De suas diversas inovações, a maioria era ligada à segurança. O farol central (o olho de ciclope) era direcional e acompanhava o rumo apontado pelo volante. Um chassi perimetral, que permitia um assoalho mais baixo, tinha a função de melhorar a proteção aos ocupantes em impactos laterais. O para-brisa era feito de vidro inquebrável e desenhado para ser ejetado em caso de acidente frontal.
O painel era revestido, para amortecer pancadas, e os comandos ficavam todos ao alcance das mãos. A caixa de direção ficava atrás do eixo dianteiro, para proteção do motorista. As portas invadiam o teto, como no Ford GT40 ou no Brasinca 4200 GT, para facilitar o acesso. Tucker tinha uma patente de barra de direção colapsável.

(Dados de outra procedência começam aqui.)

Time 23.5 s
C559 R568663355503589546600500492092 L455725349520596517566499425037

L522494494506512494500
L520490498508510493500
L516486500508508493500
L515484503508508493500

As portas receberam porta-luvas para liberar espaço para uma espécie de crash box diante do passageiro. Motor e câmbio eram instalados em um subchassi preso à carroceria por apenas seis parafusos, o que permitia tirar todo o trem de força em alguns minutos. Tucker imaginava ceder motores temporários a seus clientes para poder consertar os demais sem que o carro ficasse parado na concessionária. É mole?

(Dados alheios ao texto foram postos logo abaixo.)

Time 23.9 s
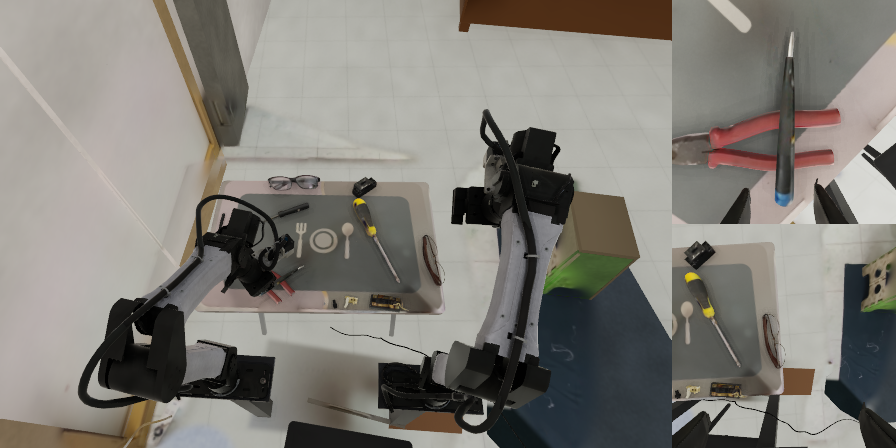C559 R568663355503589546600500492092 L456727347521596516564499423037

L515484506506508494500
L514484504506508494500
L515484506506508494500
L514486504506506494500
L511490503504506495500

Muitas outras inovações quase equiparam o carro, como rodas de magnésio, discos de freio, injeção de combustível e pneus sem câmara, mas nada disso teve tempo de ser desenvolvido e foi abandonado antes de chegar na versão final.
A injustiça contra o carro foi o fato de ele nunca ter sido produzido em série. Apresentado antes da hora, ele causou má impressão aos jornalistas presentes. Depois, uma de suas formas de financiamento, um drible na legislação americana, acabou tirando a empresa do ar.
A demanda por carros após a Segunda Guerra Mundial era enorme e havia filas, com preferência para os veteranos. A finta de Tucker foi vender acessórios do carro antes até de ter lançado o modelo. Com isso, os compradores garantiam lugar na fila à frente dos veteranos e escapavam de longas esperas. Teoricamente. Processados pela manobra e minados por reportagens depreciativas, os executivos não tiveram como salvar a empresa. Mesmo depois de todas as acusações terem se provado infundadas.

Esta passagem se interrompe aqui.